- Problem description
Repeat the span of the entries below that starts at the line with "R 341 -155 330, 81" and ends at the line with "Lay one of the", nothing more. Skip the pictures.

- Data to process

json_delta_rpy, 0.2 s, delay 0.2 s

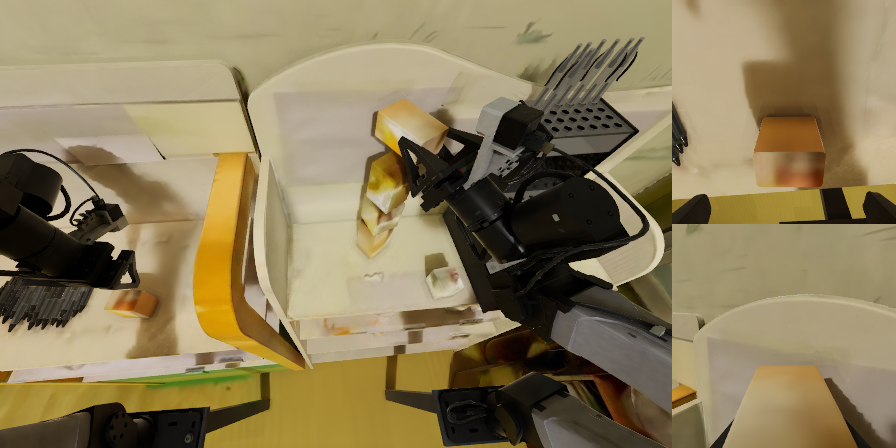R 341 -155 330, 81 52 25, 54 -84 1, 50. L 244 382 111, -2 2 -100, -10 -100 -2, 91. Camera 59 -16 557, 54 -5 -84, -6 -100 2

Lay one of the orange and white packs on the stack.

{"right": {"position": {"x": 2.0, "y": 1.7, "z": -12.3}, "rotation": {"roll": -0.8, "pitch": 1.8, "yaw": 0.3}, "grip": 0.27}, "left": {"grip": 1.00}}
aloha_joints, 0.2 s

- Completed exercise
R 341 -155 330, 81 52 25, 54 -84 1, 50. L 244 382 111, -2 2 -100, -10 -100 -2, 91. Camera 59 -16 557, 54 -5 -84, -6 -100 2

Lay one of the orange and white packs on the stack.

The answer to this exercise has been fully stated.